Simulating quantum transport with ultracold atoms and interaction effects

TL;DR

This paper extends ultracold atom simulations of quantum transport to multiple spin components, deriving a current formula, observing Fano resonances, and analyzing interaction effects on conductance in one-dimensional systems.

Contribution

It introduces a generalized scheme for simulating multi-spin quantum transport and derives a new current formula, also exploring interaction effects on conductance.

Findings

Fano resonance observed in two-spin conductance measurements.

Conductance vanishes with attractive interactions due to a spin gap.
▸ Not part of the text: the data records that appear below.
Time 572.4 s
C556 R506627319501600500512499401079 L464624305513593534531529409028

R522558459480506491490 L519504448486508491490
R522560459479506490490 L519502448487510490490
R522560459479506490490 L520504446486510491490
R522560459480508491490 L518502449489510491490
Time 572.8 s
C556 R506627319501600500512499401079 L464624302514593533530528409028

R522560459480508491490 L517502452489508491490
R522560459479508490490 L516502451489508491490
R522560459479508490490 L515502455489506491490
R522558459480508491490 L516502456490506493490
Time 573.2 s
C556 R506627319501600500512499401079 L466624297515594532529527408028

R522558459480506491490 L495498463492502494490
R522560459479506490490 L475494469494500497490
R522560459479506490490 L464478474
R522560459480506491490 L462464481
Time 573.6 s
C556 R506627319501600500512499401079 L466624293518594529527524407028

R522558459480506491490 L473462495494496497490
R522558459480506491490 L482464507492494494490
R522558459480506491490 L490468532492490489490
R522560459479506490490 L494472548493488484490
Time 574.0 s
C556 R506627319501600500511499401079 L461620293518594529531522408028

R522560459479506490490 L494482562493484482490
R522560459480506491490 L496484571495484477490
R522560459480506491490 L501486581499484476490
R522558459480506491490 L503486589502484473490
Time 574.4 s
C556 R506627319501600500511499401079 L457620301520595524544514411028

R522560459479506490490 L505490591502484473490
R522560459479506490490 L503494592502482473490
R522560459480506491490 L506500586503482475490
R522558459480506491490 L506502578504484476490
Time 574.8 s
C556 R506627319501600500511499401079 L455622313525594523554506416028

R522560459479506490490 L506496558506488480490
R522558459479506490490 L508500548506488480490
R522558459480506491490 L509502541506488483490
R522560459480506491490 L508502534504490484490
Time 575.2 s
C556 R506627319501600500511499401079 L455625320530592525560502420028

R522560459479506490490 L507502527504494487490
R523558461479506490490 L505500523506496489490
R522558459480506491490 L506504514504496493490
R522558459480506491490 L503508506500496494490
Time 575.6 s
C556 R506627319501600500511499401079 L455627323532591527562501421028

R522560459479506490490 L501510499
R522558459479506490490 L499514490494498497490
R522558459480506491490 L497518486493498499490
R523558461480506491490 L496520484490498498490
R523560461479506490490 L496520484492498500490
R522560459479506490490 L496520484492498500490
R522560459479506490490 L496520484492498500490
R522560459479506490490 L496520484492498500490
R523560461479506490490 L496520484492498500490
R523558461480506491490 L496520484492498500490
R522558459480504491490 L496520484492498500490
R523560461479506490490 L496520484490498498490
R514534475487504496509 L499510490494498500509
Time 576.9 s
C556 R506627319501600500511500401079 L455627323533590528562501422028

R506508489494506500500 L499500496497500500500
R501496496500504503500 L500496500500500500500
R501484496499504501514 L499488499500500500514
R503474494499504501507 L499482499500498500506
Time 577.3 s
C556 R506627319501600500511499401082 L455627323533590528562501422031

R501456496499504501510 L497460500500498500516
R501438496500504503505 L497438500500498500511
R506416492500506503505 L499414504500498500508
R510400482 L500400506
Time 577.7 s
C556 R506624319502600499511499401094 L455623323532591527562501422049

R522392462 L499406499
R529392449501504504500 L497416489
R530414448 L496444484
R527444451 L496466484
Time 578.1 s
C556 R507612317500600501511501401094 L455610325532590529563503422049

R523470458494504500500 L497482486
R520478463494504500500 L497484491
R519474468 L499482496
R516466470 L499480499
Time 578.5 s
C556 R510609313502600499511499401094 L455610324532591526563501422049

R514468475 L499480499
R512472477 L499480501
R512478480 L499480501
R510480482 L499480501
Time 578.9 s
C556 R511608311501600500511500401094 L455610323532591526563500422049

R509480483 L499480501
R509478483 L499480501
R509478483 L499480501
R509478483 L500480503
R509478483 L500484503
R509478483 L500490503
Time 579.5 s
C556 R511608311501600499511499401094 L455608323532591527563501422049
Conductance is enhanced for repulsive interactions following a power law.

Abstract

Quantum transport can be simulated with ultracold atoms by employing spin superpositions of fermions interacting with spin-dependent potentials. Here we first extend this scheme to an arbitrary number of spin components so as to allow simulating transport through a multiterminal quantum dot and derive a current formula in terms of a spin rotation matrix and potential phase shifts. We then show that a Fano resonance manifests itself in measuring a linear conductance at zero temperature in the case of two spin components. We also study how a weak interparticle interaction in bulk affects quantum transport in one dimension with the bosonization and renormalization techniques. In particular, we find that the conductance vanishes for an attractive interaction due to a bulk spin gap, while it is enhanced for a repulsive interaction by a power law with lowering the temperature or the chemical potential difference.